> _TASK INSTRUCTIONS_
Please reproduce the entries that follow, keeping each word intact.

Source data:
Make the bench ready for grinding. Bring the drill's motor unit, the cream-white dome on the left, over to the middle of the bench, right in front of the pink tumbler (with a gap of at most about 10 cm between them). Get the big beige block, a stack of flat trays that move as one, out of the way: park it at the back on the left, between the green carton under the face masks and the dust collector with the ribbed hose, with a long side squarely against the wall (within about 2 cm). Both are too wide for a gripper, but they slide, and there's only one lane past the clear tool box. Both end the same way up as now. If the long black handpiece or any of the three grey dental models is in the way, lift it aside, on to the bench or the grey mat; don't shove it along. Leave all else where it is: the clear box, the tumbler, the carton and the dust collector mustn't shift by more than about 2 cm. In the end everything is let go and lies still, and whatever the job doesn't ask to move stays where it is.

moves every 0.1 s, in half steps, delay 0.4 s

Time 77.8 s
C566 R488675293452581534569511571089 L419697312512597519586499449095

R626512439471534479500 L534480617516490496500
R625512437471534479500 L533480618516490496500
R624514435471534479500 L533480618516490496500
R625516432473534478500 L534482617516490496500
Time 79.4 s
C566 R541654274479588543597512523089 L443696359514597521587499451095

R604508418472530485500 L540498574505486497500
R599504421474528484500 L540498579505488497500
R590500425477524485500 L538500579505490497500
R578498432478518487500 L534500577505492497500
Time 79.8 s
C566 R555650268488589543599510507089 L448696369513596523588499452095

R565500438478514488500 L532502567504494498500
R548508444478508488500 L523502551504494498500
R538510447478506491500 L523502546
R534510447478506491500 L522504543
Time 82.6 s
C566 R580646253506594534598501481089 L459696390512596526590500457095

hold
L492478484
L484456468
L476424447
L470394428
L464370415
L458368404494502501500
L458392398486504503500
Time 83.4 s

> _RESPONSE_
Make the bench ready for grinding. Bring the drill's motor unit, the cream-white dome on the left, over to the middle of the bench, right in front of the pink tumbler (with a gap of at most about 10 cm between them). Get the big beige block, a stack of flat trays that move as one, out of the way: park it at the back on the left, between the green carton under the face masks and the dust collector with the ribbed hose, with a long side squarely against the wall (within about 2 cm). Both are too wide for a gripper, but they slide, and there's only one lane past the clear tool box. Both end the same way up as now. If the long black handpiece or any of the three grey dental models is in the way, lift it aside, on to the bench or the grey mat; don't shove it along. Leave all else where it is: the clear box, the tumbler, the carton and the dust collector mustn't shift by more than about 2 cm. In the end everything is let go and lies still, and whatever the job doesn't ask to move stays where it is.

moves every 0.1 s, in half steps, delay 0.4 s

Time 77.8 s
C566 R488675293452581534569511571089 L419697312512597519586499449095

R626512439471534479500 L534480617516490496500
R625512437471534479500 L533480618516490496500
R624514435471534479500 L533480618516490496500
R625516432473534478500 L534482617516490496500
Time 79.4 s
C566 R541654274479588543597512523089 L443696359514597521587499451095

R604508418472530485500 L540498574505486497500
R599504421474528484500 L540498579505488497500
R590500425477524485500 L538500579505490497500
R578498432478518487500 L534500577505492497500
Time 79.8 s
C566 R555650268488589543599510507089 L448696369513596523588499452095

R565500438478514488500 L532502567504494498500
R548508444478508488500 L523502551504494498500
R538510447478506491500 L523502546
R534510447478506491500 L522504543
Time 82.6 s
C566 R580646253506594534598501481089 L459696390512596526590500457095

hold
L492478484
L484456468
L476424447
L470394428
L464370415
L458368404494502501500
L458392398486504503500
Time 83.4 s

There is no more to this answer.